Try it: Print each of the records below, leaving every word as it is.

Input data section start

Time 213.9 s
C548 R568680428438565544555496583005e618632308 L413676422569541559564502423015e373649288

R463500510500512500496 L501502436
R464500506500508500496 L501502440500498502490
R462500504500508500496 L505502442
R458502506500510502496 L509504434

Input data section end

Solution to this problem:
Time 213.9 s
C548 R568680428438565544555496583005e618632308 L413676422569541559564502423015e373649288

R463500510500512500496 L501502436
R464500506500508500496 L501502440500498502490
R462500504500508500496 L505502442
R458502506500510502496 L509504434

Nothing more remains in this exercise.